Take employee onboarding. The “create accounts” step gives the agent the provisioning tools and nothing destructive. Its “collect tax forms” step hands over a document-request tool and a validation tool, not the account tools from the step before. A later “schedule first-week training” step offers only a calendar tool. At no point does the agent see all of onboarding’s tools at once, so it can’t reach across steps and grab the wrong one, because the wrong ones aren’t in the room. The process did the narrowing the model couldn’t reliably do for itself, and it did it almost by accident, just by being a defined sequence of steps that each know their job.

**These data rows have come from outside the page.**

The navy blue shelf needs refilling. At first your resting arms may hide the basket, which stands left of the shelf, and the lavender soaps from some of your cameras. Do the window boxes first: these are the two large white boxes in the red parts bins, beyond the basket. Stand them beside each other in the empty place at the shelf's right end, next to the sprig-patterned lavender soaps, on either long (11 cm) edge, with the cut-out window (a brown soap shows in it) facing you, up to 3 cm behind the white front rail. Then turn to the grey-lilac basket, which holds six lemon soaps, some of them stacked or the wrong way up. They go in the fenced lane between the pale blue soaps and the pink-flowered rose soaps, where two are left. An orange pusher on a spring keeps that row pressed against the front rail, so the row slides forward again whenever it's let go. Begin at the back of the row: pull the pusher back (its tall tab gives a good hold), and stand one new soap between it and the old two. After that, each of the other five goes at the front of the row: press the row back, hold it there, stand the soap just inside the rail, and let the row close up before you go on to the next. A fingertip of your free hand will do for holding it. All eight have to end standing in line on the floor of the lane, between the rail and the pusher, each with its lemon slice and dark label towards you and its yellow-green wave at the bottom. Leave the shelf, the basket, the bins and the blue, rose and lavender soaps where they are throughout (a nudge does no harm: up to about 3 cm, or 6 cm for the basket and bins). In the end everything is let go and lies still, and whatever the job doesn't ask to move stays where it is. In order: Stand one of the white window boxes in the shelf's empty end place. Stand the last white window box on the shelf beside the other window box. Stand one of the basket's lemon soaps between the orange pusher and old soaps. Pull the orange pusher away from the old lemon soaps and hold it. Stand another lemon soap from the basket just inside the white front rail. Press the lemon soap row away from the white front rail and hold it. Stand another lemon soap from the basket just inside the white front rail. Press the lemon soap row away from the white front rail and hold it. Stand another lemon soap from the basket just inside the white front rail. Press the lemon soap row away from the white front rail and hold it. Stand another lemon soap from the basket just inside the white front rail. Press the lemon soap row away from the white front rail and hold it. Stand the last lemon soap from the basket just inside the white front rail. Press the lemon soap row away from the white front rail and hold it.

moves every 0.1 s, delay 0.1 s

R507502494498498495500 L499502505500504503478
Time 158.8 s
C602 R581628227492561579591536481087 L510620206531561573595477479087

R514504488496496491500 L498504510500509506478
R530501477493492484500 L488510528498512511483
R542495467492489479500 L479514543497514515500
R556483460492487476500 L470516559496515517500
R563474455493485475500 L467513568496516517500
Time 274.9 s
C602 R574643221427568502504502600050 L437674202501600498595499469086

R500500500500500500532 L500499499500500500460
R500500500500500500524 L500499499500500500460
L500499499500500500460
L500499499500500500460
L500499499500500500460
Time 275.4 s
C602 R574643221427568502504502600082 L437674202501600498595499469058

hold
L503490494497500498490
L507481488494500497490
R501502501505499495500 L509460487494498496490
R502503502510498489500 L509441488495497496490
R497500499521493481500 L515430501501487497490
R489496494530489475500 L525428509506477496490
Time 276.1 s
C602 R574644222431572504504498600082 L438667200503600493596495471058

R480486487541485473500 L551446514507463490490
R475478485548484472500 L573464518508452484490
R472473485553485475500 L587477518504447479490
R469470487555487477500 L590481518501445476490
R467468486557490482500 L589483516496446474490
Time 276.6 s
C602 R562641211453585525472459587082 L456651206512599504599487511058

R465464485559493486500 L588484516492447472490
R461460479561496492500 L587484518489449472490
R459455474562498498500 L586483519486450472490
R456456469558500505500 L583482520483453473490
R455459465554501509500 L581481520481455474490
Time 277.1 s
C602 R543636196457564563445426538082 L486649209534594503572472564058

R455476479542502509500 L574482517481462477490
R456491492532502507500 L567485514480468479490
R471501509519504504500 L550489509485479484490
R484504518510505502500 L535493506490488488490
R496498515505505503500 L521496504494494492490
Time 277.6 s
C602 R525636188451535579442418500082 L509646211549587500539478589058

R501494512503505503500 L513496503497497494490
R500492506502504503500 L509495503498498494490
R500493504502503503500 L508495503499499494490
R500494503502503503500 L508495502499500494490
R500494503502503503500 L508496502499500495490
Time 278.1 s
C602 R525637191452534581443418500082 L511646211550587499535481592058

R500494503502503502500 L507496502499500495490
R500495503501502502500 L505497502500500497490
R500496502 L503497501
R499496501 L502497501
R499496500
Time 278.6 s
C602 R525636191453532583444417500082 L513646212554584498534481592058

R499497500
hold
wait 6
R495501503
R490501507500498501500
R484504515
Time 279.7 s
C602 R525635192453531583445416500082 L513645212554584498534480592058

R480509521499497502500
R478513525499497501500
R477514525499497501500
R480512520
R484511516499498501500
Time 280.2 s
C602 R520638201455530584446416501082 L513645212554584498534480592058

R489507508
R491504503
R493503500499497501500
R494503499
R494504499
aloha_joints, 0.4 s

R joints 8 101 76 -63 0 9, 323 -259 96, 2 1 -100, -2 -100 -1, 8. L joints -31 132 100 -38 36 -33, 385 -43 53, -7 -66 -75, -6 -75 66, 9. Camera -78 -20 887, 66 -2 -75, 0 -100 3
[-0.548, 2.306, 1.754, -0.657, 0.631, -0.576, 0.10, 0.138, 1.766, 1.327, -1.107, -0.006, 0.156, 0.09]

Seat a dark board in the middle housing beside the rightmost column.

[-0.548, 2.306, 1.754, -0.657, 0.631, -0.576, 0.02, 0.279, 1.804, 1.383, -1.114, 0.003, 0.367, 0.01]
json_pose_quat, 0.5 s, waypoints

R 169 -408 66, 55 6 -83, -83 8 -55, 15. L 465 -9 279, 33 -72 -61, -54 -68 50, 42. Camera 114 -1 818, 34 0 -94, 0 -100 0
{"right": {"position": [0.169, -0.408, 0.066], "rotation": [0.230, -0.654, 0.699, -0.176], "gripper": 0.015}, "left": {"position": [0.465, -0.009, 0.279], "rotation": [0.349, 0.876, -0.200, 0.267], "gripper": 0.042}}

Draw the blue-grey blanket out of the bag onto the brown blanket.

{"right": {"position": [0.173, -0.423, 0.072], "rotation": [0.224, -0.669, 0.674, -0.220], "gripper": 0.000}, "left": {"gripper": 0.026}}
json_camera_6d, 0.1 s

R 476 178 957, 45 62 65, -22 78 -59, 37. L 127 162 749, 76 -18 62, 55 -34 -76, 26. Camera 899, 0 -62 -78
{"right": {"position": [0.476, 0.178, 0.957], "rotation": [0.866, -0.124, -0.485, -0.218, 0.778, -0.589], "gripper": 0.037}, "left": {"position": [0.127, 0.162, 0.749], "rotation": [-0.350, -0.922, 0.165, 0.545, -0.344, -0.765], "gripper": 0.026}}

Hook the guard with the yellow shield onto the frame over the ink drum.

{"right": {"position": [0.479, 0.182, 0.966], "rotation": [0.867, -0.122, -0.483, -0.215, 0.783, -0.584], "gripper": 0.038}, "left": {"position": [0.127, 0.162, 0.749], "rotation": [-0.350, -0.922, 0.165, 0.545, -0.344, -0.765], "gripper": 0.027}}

And notice this isn’t a guardrails product or a new layer of policy to maintain. It’s a side effect of designing the work as a process in the first place. You scoped the tools because you defined the step, not because you bought a tool-restriction feature. That’s the same reason the established agent patterns all externalize structure instead of trusting the model to hold it, and the same reason an AI agent needs a workflow engine underneath it.
Scope the tools, not the model
What caught us off guard, watching agents work against real tool sets, was how cheerfully a model reaches for a near-neighbor and never signals doubt. There’s no hesitation in the output, no “I’m only 60 percent sure delete is right here.” It just calls the tool and moves on, which means you can’t catch the wrong pick by reading the agent’s confidence. You catch it by not offering the wrong tool in the first place.
“Won’t that limit what the agent can do?” is the reasonable objection, and the answer is no. It limits what the agent can do at any single step, which is the entire point. Across the whole process the agent still touches every tool it needs, just never all at once. A surgeon has a full tray in the room and a focused set on the table for the incision in front of them. Nobody calls that a limitation. It’s how you avoid reaching for the wrong instrument mid-procedure, and an agent earns the same benefit from the same discipline.
The thing is, this is the easiest reliability win on the whole list. You don’t have to retrain anything, evaluate anything, or wait for a better model. You just stop handing the agent a fifty-item menu for a three-item task. Define the steps, scope each step’s tools to its job, and the most common wrong-tool mistakes become impossible rather than merely unlikely.
And it compounds in your favor as the system grows. Add a new step later and you scope its tools to its job, the same as the rest. The agent never accumulates a sprawling all-access toolset, because no single step ever needed one. Compare that to the bolt-on approach, where every new capability widens the menu the model has to wrangle on every call, and reliability quietly erodes as the product gets more capable. Scoping by step means the thing gets more useful without getting harder to trust.
So before you wire an agent into a pile of MCP servers and turn it loose, count the tools it can see at the moment it has to choose. If that number is in the dozens, you’ve built the wrong-pick problem in by design. Narrow it to the few each step genuinely needs, and you’ve done more for reliability than any model upgrade will. That’s the unglamorous truth here: an agent does better with a shorter menu, the same as the rest of us.